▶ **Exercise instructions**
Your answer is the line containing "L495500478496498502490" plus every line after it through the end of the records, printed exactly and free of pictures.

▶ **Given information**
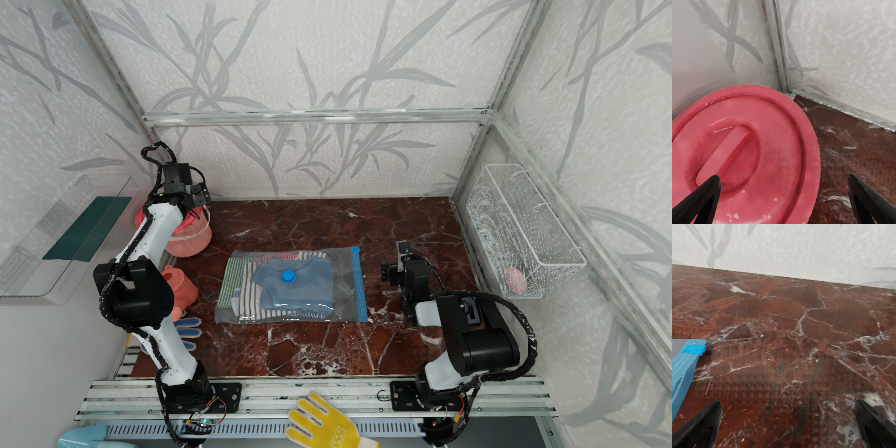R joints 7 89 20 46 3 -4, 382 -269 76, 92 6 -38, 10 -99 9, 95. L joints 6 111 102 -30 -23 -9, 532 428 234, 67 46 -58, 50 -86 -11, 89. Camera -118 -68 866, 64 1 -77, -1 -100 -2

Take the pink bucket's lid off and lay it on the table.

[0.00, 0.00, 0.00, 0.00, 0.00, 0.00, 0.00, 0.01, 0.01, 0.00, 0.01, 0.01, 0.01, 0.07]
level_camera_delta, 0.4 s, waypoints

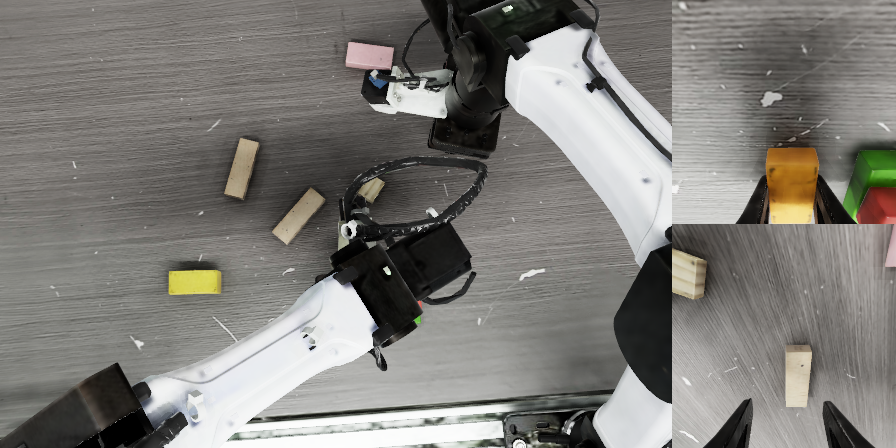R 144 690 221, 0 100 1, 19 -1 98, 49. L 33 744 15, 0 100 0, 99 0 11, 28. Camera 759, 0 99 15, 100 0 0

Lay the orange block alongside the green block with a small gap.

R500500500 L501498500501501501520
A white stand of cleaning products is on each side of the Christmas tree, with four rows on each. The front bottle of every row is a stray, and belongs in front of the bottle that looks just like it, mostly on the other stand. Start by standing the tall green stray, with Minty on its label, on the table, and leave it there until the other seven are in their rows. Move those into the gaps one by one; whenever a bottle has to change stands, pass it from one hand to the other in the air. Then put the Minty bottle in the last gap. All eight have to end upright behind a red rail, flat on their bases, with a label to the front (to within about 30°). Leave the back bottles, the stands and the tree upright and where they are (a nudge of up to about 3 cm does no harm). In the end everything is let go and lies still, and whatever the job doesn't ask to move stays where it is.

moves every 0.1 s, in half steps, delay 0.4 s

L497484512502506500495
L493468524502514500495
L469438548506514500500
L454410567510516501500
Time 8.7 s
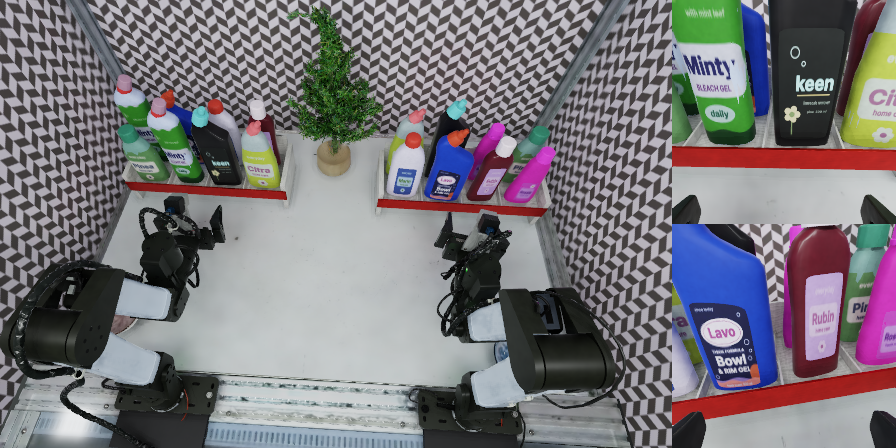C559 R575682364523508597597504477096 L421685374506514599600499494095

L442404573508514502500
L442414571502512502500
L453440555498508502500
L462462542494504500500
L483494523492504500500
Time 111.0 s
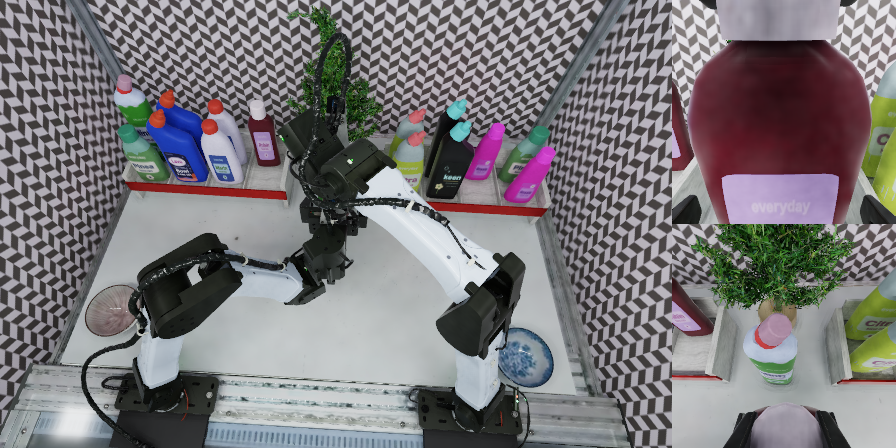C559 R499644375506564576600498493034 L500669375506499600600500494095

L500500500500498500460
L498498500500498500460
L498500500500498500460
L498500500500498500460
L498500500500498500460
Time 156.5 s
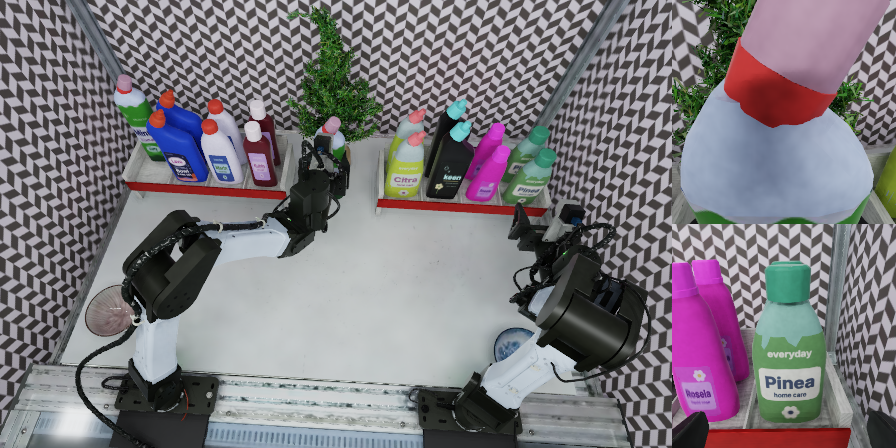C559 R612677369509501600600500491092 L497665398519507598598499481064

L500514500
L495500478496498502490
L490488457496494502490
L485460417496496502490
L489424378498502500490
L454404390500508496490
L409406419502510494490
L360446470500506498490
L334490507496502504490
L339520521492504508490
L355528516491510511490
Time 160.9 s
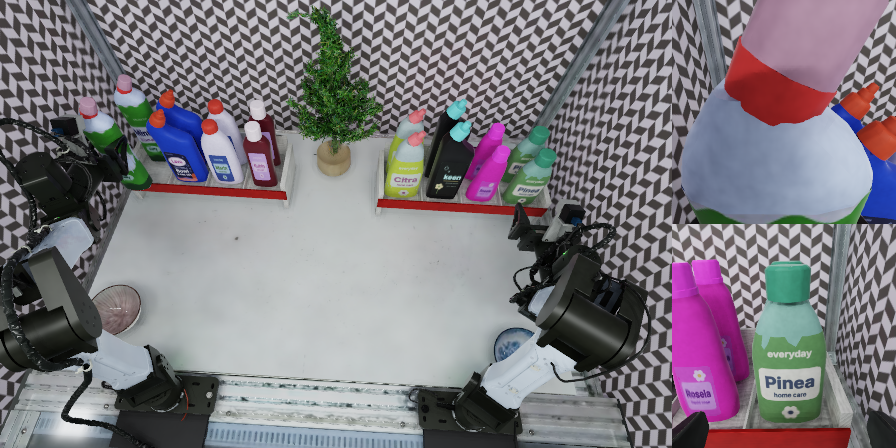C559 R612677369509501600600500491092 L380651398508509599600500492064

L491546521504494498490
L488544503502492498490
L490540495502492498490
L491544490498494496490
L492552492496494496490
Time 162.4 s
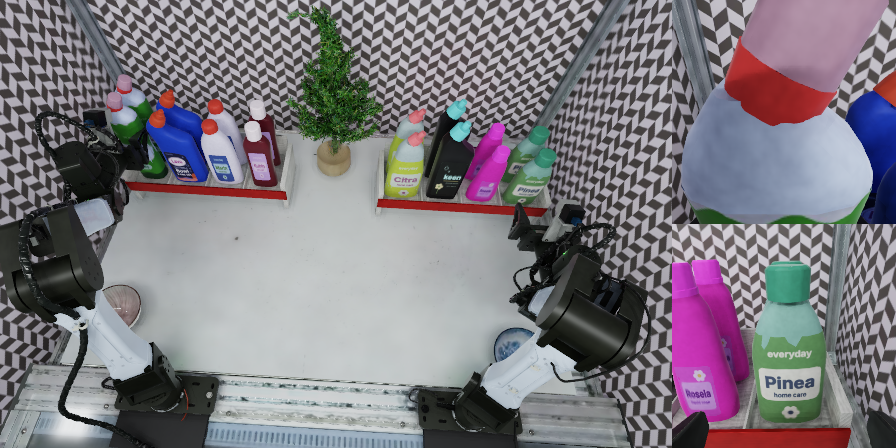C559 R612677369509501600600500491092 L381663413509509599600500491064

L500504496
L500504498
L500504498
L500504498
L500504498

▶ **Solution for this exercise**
L495500478496498502490
L490488457496494502490
L485460417496496502490
L489424378498502500490
L454404390500508496490
L409406419502510494490
L360446470500506498490
L334490507496502504490
L339520521492504508490
L355528516491510511490
Time 160.9 s
C559 R612677369509501600600500491092 L380651398508509599600500492064

L491546521504494498490
L488544503502492498490
L490540495502492498490
L491544490498494496490
L492552492496494496490
Time 162.4 s
C559 R612677369509501600600500491092 L381663413509509599600500491064

L500504496
L500504498
L500504498
L500504498
L500504498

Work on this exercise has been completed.